И вот — песня! Уходит она, уходит. То затихает, то снова буйно вырывается на простор. Я разбираю ее слова. Вернее, угадываю. Они знакомы с детства. Ее мотив гудит в моих ушах. Мне она известна до мельчайших подробностей, каждая нотка, каждая интонация. Я знаю, где ее ведут низким запевным голосом. Чувствую, где с выдохом «эх» подхватывают высокие дисканты. Я люблю концы ее фраз, тягучие, широкие, до того долго звучащие, что начинаешь задыхаться.

Не помню, когда ее впервые услышал. Кажется, знал давным-давно. До рождения. Она никогда не появлялась, никогда не уходила. Была всегда.

Ее несут девчата. Лелеют, растят, голубят.

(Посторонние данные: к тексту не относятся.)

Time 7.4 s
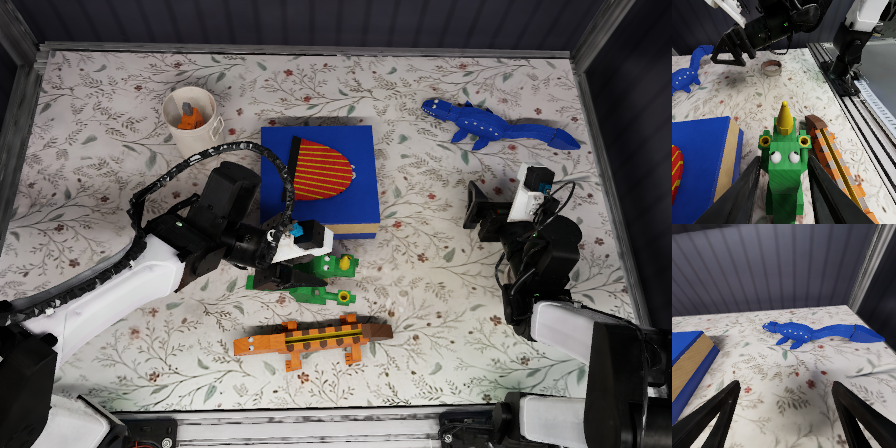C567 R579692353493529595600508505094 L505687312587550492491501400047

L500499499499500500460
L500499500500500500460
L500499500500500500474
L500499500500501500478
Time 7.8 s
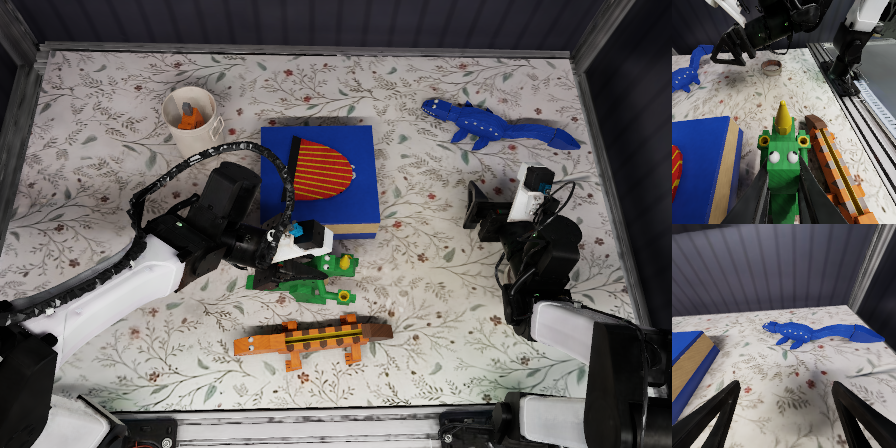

Вижу, повернули вправо, пошли вниз. Белеют кофты. Одни кофты. Странно: движутся белые пятнышки. Вернее, единое пятно. Пятна сливаются. Я не могу их разглядеть, потому что ночь какая-то смутная. Вроде бы и луна на месте, вроде бы и светит как надо. Но все равно, воздух густой, дымный, непрозрачный. К тому же волнистые тучки затягивают небо, прикрывают луну. И ничего уже вокруг не различишь. Очертания стираются. Идешь, как во сне. Вырастают призраки.

Снизу, от реки, потягивает прохладой. Может, остановятся на берегу. Я знаю, девчата любят посидеть под вербой. Нет, песня уходит дальше. Понимаю, мне ее уже не догнать. И такая обида растет во мне, кажется, я теряю что-то очень дорогое. Будто там, в гурту молодых девчат, идет Таня. Слышу ее голос, слышу смех.

— Та-а-аня-а-а!..

Но голос мой глух. Конечно, она меня не слышит. Да и какое ей до меня дело? Она и не знает меня. Какой-то странный молчаливый мужчина, со следами синих ожогов на лице. Белые от седины виски. Протез постукивает…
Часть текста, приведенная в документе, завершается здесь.